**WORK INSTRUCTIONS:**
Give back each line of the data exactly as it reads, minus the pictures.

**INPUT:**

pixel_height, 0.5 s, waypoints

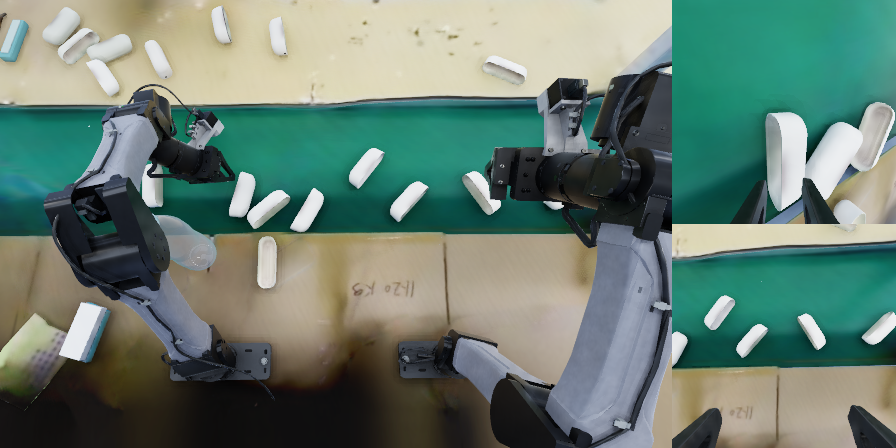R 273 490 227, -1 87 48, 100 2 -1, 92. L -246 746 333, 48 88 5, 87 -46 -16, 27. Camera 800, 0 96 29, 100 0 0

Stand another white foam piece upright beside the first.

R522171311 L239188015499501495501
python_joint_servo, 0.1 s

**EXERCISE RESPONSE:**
pixel_height, 0.5 s, waypoints

R 273 490 227, -1 87 48, 100 2 -1, 92. L -246 746 333, 48 88 5, 87 -46 -16, 27. Camera 800, 0 96 29, 100 0 0

Stand another white foam piece upright beside the first.

R522171311 L239188015499501495501
python_joint_servo, 0.1 s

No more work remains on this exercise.